No es el de Pedro Pablo Rubens (h. 1615) Ninfas y sátiros, que puede visitarse en la primera Pinacoteca Nacional (la segunda es el Bellas Artes de Valencia, precisamente). Tampoco es la que se considera la primera novela en la cultura occidental, El Satiricón de Petronio, desde luego. Y tampoco es el de la película de Federico Fellini (1969) que los españoles nos apañamos para ver eludiendo la censura franquista. O de otra que yo no he visto, The Degenerates, también del 69, dirigida por Gian Luigi Polidoro. Y no es el personaje mítico con patas de cabra, aquejado de priapismo crónico, perseguidor de ninfas por los bosques; ni su opuesto, el humano-cérvido gran seminador del agro: el fauno. Ni es el donjuán más truhan, ni el villano de comic o audiovisual de cualquiera de los excelentes ejemplos que procuran.

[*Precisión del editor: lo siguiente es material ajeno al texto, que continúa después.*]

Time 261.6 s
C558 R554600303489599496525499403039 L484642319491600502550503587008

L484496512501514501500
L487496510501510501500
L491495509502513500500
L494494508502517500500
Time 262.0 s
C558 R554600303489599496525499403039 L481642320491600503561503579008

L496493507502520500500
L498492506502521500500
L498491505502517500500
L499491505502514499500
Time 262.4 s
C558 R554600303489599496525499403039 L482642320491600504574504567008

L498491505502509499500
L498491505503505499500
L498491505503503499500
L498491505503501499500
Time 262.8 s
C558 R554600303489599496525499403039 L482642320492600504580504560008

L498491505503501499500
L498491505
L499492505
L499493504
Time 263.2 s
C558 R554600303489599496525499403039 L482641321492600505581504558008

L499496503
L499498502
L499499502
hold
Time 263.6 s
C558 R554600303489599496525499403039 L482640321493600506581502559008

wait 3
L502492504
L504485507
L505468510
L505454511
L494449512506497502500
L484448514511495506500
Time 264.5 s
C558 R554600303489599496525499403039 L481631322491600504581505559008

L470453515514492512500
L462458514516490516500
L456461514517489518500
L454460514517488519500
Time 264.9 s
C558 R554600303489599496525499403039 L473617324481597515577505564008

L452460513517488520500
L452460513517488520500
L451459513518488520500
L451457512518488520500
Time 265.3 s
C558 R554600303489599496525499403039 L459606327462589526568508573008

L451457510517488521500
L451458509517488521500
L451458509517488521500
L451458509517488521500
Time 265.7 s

Aunque probablemente tenga un poco de todo ello. Lo es, para empezar, cualquier acosador -en el menor grado que resulte- a la mujer, a los niños o a las ancianos. A los más vulnerables en suma. Lo constata, con seguridad, cada una de las condenas en firme dictadas por la justicia española. Las mismas que se han visto rebajadas por una ley execrable. Cabría admitir el sustantivo para la autoría de la ley. Y lo es el que abusa de su autoridad docente, administrativa o política, imponiendo su caprichoso criterio al alumno o al administrado.

Para mí que lo es, quien a sabiendas prevarica. Y rayando con el sadismo (pero no me voy a distraer con el señor marqués) el malversador en rédito propio. Y qué me dicen del xenófobo, del supremacista, del soberbio, del insolidario. Del que desprecia la igualdad de todos los españoles y la unidad de España.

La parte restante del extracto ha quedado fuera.